【宝塚記念回顧】“クビ差の完勝”イクイノックス 4着ジェラルディーナは「理解できる奇策」
これが世界規格の強さ イクイノックスが大外から力で捻じ伏せる
中間の降雨の影響もあったか、良馬場でも少し時計のかかる状態での前半1000m58秒9は、やや速めのラップ。実際に先行勢が壊滅の流れで後方待機組に展開は向いたとはいえ、勝ち馬の強さはやはり別格だったと言わざるを得ない。
そのイクイノックス。スタート後にポジションを取りに行きかけたものの馬場の緩い内で包まれるのを嫌ってか後方に下げての競馬となったが、落ち着いて自分のリズムでの追走。3コーナーからは大外を回って進出する形で、4コーナーでもタイトな内回りで大きく外へ膨れ加減だったが、力で捻じ伏せるように先頭に立つと、ゴール前こそ内から2着馬の強襲に遭ったとはいえ、着差以上の力の違いを見せての完勝だった。初の関西圏での競馬で、長距離輸送のリスクを避ける意味での早目の栗東入りを選択した陣営の思惑通りに、隙のない仕上げ。どういう競馬になっても、リラックスして走ることができれば世界規格の強さを示すことができることを、改めて証明したと言える。
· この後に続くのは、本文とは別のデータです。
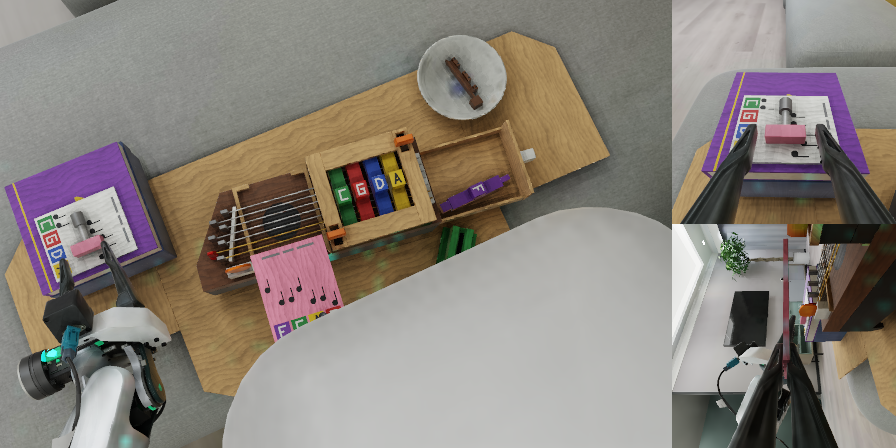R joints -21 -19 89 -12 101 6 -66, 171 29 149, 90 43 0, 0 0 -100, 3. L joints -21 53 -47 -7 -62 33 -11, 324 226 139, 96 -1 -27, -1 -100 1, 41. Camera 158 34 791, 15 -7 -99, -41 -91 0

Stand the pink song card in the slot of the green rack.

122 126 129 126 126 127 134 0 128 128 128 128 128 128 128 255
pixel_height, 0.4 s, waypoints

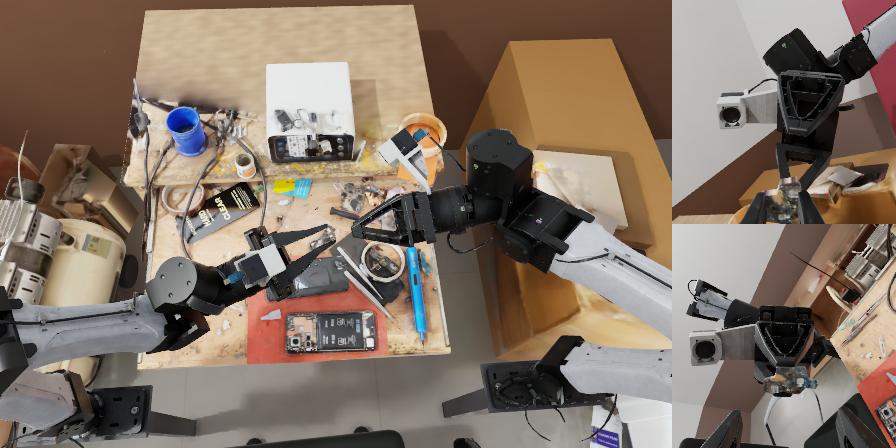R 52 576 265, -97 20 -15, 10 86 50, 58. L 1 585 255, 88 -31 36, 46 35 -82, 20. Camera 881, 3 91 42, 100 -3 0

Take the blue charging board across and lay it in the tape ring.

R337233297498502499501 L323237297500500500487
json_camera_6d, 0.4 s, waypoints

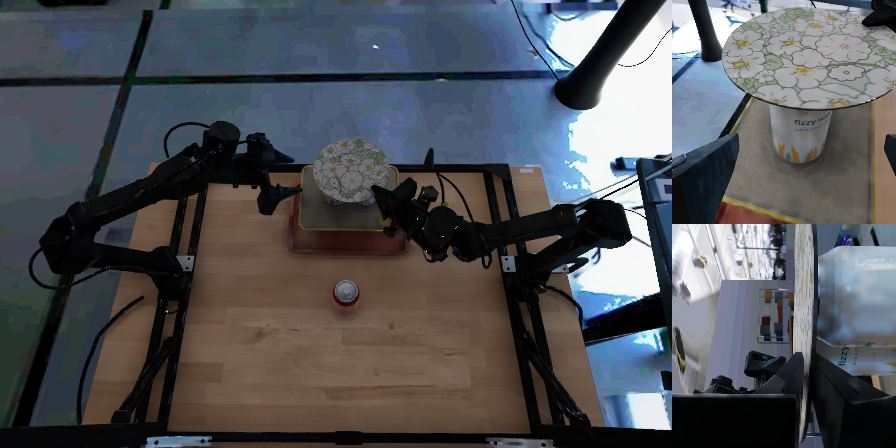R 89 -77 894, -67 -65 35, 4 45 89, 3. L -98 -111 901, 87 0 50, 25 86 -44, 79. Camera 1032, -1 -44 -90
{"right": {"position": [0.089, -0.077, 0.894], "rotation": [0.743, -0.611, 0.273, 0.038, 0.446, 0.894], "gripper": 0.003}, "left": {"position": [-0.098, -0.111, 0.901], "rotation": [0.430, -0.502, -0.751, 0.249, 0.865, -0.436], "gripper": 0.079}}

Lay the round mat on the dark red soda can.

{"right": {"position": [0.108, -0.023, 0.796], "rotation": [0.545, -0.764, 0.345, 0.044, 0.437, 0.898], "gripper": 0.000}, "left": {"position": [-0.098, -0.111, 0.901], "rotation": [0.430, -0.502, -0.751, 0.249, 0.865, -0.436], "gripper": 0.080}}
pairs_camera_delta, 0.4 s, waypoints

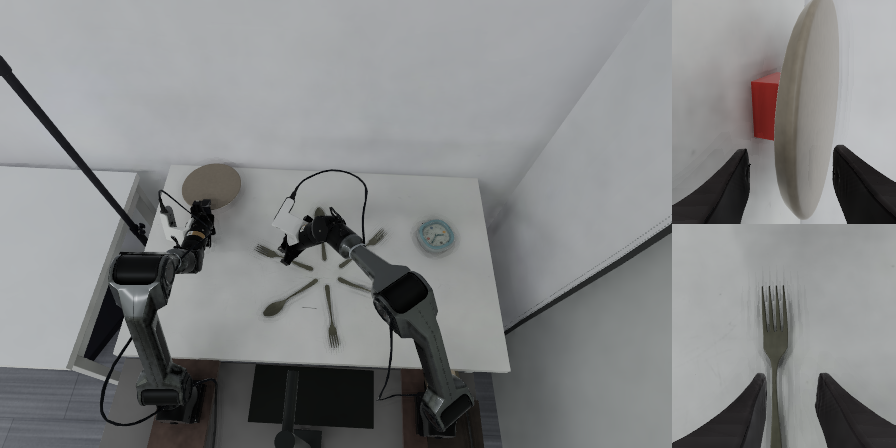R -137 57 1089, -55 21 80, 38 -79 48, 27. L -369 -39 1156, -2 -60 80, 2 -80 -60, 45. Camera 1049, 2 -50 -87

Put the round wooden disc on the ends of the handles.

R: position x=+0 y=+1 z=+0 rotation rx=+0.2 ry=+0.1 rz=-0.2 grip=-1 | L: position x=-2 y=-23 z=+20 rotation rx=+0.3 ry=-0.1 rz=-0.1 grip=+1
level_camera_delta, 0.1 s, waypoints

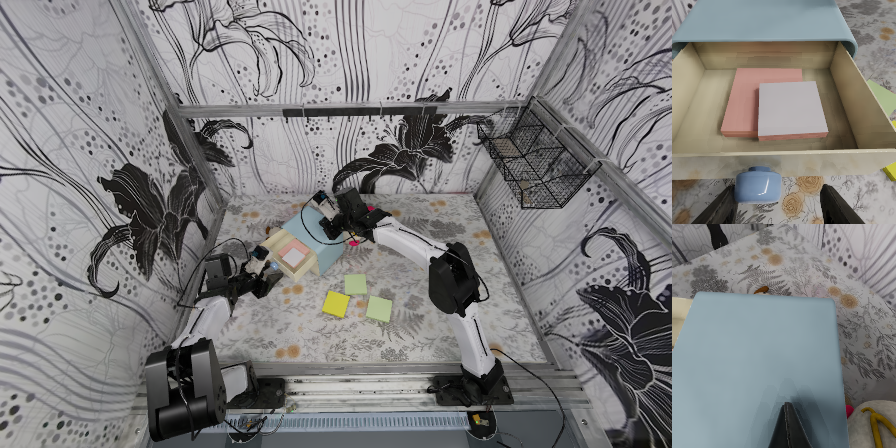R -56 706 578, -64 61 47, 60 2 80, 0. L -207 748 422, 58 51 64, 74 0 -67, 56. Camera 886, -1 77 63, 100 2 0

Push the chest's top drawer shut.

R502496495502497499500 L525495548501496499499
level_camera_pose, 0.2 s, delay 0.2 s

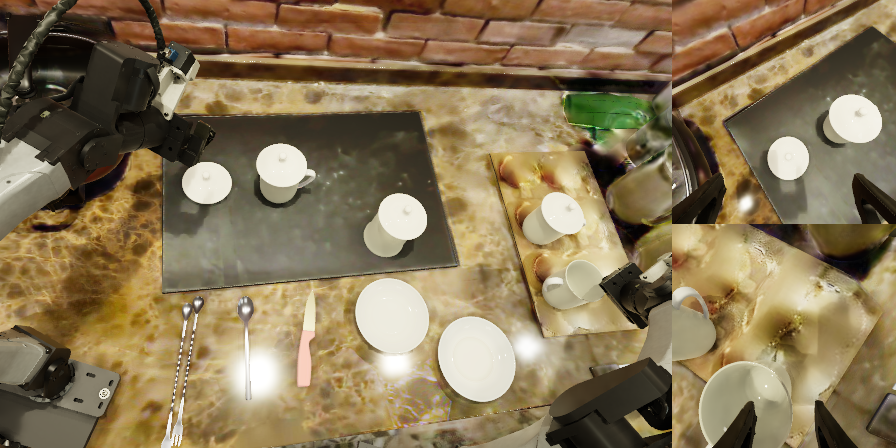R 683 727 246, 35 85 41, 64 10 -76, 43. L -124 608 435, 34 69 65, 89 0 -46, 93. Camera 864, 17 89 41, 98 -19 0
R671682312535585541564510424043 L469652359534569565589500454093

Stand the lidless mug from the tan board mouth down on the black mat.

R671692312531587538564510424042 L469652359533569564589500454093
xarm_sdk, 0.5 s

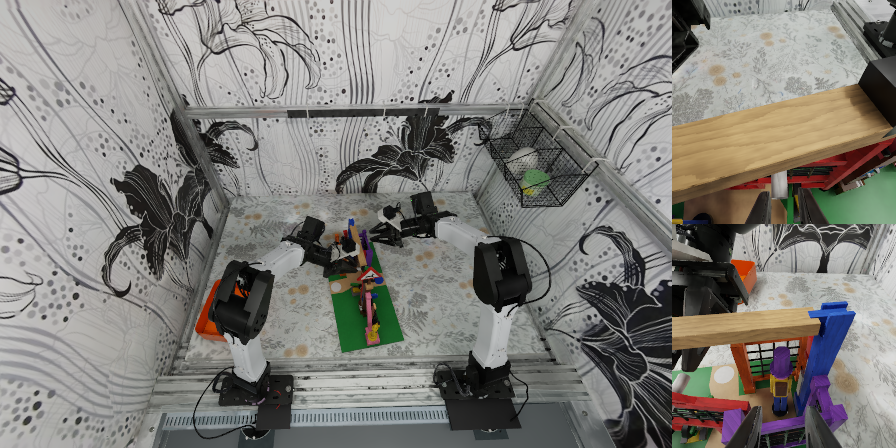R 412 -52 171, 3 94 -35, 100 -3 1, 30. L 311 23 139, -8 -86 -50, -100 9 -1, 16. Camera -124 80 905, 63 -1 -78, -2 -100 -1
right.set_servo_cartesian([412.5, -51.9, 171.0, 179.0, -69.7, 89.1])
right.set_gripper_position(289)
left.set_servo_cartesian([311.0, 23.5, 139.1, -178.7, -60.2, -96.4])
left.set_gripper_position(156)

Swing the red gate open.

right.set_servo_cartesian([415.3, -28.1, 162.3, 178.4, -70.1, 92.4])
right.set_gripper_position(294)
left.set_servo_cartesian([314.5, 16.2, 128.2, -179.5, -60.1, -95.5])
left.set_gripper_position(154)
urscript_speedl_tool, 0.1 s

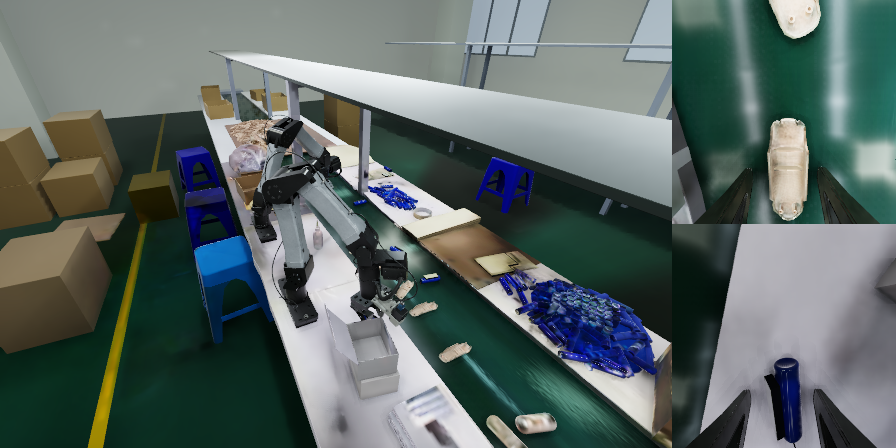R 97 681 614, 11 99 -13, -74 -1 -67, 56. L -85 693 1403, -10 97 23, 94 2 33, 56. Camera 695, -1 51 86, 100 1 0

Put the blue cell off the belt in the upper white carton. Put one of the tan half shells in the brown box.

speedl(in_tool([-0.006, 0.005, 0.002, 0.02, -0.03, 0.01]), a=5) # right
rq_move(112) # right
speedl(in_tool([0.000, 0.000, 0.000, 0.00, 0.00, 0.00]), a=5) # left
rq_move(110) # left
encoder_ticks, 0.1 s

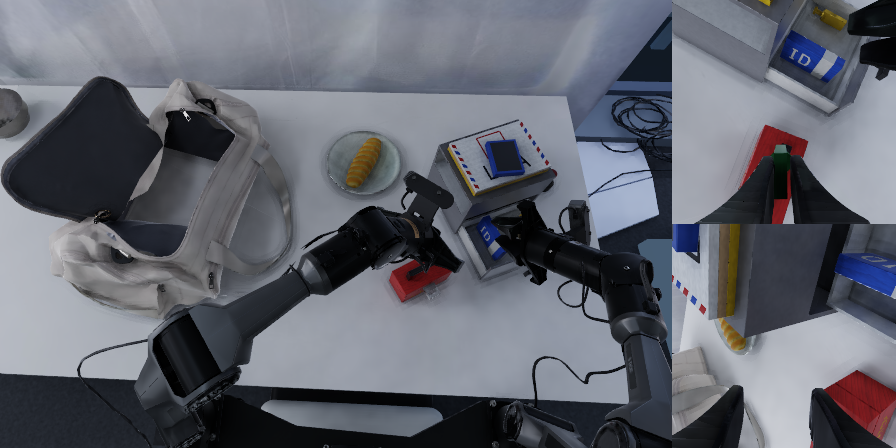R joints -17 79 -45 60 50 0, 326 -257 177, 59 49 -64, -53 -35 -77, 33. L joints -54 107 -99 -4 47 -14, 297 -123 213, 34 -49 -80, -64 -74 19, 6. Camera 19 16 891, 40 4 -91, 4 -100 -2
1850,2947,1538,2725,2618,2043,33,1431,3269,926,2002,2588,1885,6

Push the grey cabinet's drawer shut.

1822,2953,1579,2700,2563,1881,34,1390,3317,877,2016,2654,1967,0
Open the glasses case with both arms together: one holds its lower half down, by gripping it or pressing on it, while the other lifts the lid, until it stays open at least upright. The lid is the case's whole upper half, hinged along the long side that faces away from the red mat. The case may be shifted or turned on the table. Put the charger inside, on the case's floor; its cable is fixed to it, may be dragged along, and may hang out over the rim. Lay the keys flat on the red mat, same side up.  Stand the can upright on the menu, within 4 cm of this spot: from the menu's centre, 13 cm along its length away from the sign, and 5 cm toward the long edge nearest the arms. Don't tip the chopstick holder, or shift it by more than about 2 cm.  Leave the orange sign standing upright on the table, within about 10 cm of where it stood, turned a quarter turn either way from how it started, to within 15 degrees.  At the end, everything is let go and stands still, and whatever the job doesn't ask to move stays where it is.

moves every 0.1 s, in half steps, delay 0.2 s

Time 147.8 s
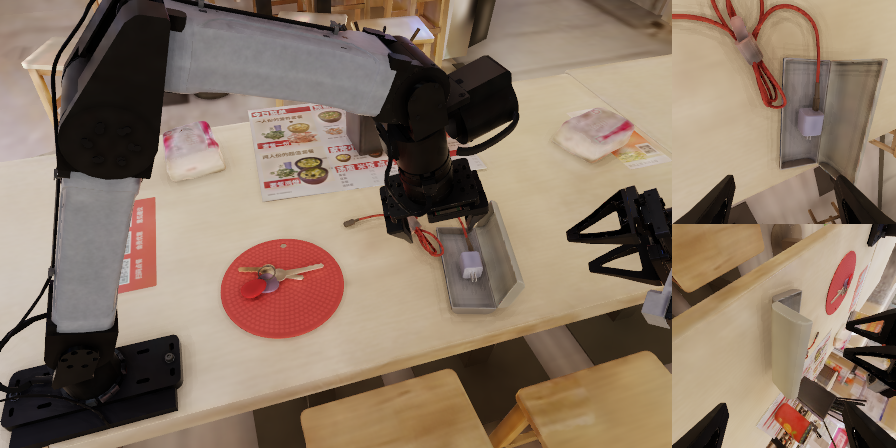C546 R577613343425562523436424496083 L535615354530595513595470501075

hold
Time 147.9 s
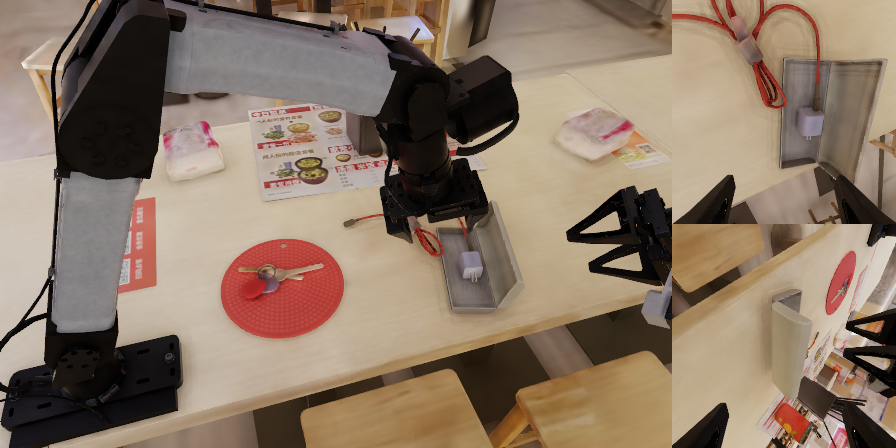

2着スルーセブンシーズは、道中は勝ち馬を前に見る形で運んだが、直線で一旦は進路を失いながらも内に進路を切り替えて鋭く伸びたもの。これまた栗東に滞在しての好仕上りに加え、展開も向いたとはいえ、この先まだまだ強くなりそうな感を受けた。
3着ジャスティンパレスは、長距離戦を使われてきたこともあってか、自分のポジションで運ぶことができなかったが、最後はよく差を詰めて天皇賞馬としての貫禄は示した。
4着ジェラルディーナは、3コーナー手前から一気に動いて直線を向く競馬で、結果的にはもう少し溜めていれば、という印象を受けた。ただ、勝ち馬と一緒に動く形では敵わないという意味では奇策もまたアリだったか。
5着ディープボンドは、3着馬同様に良馬場2200mの速い流れで自分の競馬ができなかったが、直線で渋太く粘って力は示した。
アスクビクターモアは、前の組には厳しい流れだったとはいえ、ここまで大きく崩れたのは昨秋の状態になかったと見るべきであり、ここ2走の敗因も馬場などの影響ではないと判断できる。